Predictive Power of Nearest Neighbors Algorithm under Random Perturbation
This work addresses robustness in nearest neighbors algorithms for machine learning practitioners, but it is incremental as it builds on existing theoretical frameworks.
The paper analyzes the effect of random perturbations on test data in the k-NN algorithm, showing that asymptotic regret remains unchanged below a critical corruption level but deteriorates polynomially above it, and finds that noise injection does not improve performance in the initial large-corruption regime.
We consider a data corruption scenario in the classical $k$ Nearest Neighbors ($k$-NN) algorithm, that is, the testing data are randomly perturbed. Under such a scenario, the impact of corruption level on the asymptotic regret is carefully characterized. In particular, our theoretical analysis reveals a phase transition phenomenon that, when the corruption level $ω$ is below a critical order (i.e., small-$ω$ regime), the asymptotic regret remains the same; when it is beyond that order (i.e., large-$ω$ regime), the asymptotic regret deteriorates polynomially.
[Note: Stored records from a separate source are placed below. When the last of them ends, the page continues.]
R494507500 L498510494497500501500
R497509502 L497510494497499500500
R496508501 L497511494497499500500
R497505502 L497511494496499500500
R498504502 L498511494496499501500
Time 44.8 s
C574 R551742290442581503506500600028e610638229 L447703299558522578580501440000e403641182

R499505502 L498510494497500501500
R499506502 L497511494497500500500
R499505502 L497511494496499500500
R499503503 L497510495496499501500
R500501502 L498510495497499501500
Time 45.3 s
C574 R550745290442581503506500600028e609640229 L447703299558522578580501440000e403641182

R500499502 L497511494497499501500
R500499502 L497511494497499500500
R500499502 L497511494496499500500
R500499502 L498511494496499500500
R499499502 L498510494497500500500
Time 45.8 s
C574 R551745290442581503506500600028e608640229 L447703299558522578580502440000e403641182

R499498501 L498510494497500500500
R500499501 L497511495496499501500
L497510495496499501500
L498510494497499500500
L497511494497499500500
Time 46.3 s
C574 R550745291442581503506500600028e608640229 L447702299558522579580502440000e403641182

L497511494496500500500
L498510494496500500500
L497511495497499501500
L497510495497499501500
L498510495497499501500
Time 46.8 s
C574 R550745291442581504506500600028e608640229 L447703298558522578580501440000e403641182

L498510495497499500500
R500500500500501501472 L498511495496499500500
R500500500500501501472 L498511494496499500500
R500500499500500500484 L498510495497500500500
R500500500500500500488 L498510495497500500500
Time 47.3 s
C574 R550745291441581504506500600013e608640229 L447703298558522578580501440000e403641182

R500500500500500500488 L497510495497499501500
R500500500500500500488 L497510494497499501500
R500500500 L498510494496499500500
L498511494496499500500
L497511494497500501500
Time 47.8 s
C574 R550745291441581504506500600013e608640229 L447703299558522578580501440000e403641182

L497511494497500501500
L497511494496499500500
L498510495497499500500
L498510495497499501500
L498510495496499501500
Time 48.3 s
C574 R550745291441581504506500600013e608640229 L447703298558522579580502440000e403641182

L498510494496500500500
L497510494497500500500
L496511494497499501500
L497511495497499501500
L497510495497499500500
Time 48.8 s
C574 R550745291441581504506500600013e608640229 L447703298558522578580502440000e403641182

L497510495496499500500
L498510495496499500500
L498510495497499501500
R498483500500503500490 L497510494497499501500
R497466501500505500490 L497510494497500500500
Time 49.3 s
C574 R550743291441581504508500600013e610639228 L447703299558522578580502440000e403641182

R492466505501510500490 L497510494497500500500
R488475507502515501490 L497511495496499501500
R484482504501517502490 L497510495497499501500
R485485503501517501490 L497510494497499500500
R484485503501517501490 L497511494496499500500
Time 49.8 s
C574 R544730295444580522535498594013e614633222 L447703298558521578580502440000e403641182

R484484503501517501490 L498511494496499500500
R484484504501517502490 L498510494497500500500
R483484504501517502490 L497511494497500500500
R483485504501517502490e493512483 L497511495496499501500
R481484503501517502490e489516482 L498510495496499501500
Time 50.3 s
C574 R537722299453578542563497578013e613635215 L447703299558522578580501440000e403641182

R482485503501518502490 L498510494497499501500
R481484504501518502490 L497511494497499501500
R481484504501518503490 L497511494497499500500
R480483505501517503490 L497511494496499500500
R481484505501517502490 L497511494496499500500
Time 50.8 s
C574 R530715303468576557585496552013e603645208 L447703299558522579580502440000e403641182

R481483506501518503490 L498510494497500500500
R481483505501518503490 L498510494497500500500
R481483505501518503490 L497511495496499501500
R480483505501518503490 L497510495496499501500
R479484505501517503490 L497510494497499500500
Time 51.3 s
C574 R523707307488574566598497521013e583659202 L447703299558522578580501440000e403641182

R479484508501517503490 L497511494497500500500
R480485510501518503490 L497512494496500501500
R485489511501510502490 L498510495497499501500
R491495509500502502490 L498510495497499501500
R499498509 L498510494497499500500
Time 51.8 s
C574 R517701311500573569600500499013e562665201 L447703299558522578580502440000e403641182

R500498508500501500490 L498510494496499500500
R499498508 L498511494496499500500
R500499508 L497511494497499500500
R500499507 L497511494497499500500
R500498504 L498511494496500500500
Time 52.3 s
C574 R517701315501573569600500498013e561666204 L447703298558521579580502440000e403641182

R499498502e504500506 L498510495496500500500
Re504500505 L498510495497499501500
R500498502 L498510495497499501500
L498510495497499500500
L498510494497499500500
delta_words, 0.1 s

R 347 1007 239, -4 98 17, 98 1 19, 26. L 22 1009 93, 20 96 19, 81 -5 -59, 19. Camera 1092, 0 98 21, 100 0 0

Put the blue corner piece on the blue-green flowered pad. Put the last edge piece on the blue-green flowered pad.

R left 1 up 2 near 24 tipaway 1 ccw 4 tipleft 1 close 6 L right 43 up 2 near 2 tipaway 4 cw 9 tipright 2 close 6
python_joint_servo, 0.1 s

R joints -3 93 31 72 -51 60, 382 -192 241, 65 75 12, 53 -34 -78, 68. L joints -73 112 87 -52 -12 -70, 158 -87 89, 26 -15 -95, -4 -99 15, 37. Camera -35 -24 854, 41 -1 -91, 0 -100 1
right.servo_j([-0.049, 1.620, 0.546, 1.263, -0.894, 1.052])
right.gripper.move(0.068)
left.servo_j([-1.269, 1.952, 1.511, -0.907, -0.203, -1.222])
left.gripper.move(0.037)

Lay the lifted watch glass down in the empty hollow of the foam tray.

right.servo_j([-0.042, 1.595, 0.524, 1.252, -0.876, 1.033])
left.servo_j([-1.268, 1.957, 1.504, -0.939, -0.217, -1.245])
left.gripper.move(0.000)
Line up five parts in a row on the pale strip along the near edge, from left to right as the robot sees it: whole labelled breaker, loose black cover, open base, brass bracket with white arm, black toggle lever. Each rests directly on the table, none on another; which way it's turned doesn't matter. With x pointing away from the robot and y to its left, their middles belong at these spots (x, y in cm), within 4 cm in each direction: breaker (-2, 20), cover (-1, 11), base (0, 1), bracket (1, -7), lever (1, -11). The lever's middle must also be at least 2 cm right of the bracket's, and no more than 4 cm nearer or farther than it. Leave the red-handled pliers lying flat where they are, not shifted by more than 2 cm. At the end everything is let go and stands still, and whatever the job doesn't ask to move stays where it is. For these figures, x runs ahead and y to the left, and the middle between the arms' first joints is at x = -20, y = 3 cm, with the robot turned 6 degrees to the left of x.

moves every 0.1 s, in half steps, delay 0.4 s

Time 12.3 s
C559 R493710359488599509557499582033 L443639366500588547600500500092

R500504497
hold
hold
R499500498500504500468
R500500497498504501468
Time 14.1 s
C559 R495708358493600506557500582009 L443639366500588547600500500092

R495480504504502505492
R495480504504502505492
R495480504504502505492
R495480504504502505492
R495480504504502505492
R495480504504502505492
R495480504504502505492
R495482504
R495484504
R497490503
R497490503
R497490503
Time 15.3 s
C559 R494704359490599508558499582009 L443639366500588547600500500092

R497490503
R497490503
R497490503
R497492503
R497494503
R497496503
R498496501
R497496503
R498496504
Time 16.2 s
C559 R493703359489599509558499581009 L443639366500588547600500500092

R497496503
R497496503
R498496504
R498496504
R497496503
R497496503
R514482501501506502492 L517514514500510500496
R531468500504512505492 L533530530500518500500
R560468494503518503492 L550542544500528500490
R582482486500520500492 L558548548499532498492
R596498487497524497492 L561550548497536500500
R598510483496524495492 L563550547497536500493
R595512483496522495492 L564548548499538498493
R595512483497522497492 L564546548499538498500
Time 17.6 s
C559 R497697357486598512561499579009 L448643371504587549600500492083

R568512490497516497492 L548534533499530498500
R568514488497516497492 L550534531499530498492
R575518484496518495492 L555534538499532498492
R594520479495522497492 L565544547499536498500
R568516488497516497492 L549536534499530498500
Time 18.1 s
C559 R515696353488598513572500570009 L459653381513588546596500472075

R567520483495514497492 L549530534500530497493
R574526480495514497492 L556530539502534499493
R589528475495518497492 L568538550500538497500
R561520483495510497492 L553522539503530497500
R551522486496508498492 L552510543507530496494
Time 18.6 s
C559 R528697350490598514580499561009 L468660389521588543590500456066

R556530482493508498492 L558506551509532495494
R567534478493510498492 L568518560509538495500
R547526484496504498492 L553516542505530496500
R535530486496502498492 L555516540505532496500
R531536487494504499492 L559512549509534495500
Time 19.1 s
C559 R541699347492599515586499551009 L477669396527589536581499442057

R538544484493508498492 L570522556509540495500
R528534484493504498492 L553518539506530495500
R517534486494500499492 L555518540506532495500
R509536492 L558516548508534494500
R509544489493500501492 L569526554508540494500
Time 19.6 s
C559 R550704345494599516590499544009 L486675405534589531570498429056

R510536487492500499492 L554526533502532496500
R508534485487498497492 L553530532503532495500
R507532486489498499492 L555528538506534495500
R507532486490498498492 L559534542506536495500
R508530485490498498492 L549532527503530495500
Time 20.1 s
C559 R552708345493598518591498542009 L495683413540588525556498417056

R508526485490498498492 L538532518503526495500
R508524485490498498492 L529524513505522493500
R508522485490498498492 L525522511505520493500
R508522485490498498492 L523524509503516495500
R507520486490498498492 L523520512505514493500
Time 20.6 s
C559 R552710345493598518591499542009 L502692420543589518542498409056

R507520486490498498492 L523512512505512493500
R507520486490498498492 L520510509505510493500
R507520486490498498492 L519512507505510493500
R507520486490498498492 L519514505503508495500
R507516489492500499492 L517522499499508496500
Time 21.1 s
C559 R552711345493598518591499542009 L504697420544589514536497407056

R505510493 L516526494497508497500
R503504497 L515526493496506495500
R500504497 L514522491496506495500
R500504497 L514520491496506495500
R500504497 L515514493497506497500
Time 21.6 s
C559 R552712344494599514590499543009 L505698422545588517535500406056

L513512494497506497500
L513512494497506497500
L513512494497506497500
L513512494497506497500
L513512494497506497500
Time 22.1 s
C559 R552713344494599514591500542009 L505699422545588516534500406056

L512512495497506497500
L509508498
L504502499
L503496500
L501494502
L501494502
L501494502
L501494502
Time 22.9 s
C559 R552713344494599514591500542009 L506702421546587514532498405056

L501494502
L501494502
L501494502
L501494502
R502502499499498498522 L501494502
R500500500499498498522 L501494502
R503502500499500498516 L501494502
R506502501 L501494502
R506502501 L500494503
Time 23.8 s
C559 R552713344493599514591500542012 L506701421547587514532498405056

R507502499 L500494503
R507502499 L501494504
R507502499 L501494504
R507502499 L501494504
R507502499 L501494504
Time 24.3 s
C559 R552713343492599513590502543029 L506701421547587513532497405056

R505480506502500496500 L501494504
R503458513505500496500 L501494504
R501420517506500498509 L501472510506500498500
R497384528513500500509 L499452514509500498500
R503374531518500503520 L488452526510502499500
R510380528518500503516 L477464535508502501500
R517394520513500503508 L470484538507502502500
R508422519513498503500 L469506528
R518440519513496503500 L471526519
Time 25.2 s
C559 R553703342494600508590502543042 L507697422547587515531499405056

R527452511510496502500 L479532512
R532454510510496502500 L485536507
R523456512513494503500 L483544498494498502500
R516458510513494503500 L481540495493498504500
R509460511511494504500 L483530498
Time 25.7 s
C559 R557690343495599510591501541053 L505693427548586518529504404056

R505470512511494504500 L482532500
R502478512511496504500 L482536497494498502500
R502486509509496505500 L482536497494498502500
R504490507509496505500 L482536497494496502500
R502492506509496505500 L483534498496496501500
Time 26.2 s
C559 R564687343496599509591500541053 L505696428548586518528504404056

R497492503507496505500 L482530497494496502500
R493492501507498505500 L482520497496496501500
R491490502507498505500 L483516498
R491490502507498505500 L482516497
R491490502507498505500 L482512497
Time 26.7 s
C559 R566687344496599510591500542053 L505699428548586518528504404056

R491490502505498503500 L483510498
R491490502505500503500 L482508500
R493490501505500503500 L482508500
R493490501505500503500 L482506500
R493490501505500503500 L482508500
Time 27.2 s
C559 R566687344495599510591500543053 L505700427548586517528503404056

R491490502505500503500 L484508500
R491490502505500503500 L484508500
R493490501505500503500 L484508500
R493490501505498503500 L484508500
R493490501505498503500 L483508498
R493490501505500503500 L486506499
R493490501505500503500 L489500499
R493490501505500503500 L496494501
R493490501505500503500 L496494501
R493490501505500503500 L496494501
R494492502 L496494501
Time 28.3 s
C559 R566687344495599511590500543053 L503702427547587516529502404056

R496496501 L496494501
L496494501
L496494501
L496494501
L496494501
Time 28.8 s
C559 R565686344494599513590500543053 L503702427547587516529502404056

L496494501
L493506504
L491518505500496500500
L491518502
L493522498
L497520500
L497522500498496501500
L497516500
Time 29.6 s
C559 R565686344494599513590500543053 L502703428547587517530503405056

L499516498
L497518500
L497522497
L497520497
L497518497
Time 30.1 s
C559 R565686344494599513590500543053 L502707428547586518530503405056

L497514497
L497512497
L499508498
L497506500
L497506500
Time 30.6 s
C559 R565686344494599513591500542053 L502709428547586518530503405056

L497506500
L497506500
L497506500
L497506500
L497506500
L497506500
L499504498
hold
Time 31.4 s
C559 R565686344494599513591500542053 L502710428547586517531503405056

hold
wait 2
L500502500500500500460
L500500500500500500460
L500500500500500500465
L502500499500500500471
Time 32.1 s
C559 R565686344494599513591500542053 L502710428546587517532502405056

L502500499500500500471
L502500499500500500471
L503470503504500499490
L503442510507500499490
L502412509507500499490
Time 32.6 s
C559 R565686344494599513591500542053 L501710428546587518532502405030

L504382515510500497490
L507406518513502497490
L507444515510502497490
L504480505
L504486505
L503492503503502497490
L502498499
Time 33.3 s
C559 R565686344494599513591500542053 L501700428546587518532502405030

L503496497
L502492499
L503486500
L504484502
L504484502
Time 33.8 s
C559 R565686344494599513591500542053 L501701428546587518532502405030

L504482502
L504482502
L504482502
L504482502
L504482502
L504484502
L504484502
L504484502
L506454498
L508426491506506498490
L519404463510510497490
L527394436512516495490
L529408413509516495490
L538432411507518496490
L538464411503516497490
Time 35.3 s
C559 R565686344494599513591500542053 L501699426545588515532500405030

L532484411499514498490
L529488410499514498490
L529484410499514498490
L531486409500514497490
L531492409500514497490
Surprisingly, we obtain a negative result that the classical noise-injection approach will not help improve the testing performance in the beginning stage of the large-$ω$ regime, even in the level of the multiplicative constant of asymptotic regret. As a technical by-product, we prove that under different model assumptions, the pre-processed 1-NN proposed in \cite{xue2017achieving} will at most achieve a sub-optimal rate when the data dimension $d>4$ even if $k$ is chosen optimally in the pre-processing step.